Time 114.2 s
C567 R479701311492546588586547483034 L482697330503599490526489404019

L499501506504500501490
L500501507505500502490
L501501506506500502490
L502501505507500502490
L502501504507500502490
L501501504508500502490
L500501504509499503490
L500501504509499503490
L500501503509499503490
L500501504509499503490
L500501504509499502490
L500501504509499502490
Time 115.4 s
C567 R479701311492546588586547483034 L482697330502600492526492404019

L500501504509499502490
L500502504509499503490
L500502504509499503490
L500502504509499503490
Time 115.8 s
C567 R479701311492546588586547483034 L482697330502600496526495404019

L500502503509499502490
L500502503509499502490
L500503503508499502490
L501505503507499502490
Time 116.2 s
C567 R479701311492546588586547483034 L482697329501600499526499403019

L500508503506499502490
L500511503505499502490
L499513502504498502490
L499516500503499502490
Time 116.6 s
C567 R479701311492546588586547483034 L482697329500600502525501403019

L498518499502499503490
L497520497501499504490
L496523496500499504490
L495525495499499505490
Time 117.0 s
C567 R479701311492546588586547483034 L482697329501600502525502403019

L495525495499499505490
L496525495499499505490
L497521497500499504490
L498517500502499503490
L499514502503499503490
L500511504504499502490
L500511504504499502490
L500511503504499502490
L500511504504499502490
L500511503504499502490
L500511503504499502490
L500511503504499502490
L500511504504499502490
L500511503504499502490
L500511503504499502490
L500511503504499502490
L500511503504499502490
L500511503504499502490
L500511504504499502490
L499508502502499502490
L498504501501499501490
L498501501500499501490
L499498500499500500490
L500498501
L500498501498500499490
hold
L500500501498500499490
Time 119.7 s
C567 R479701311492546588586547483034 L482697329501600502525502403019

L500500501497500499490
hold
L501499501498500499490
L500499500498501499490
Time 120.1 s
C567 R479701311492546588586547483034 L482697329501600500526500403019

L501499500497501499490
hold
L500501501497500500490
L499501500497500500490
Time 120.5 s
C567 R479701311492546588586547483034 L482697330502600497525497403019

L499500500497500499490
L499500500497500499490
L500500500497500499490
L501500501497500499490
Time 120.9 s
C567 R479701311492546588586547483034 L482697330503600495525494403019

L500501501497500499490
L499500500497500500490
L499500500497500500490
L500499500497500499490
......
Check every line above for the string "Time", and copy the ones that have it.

Time 114.2 s
Time 115.4 s
Time 115.8 s
Time 116.2 s
Time 116.6 s
Time 117.0 s
Time 119.7 s
Time 120.1 s
Time 120.5 s
Time 120.9 s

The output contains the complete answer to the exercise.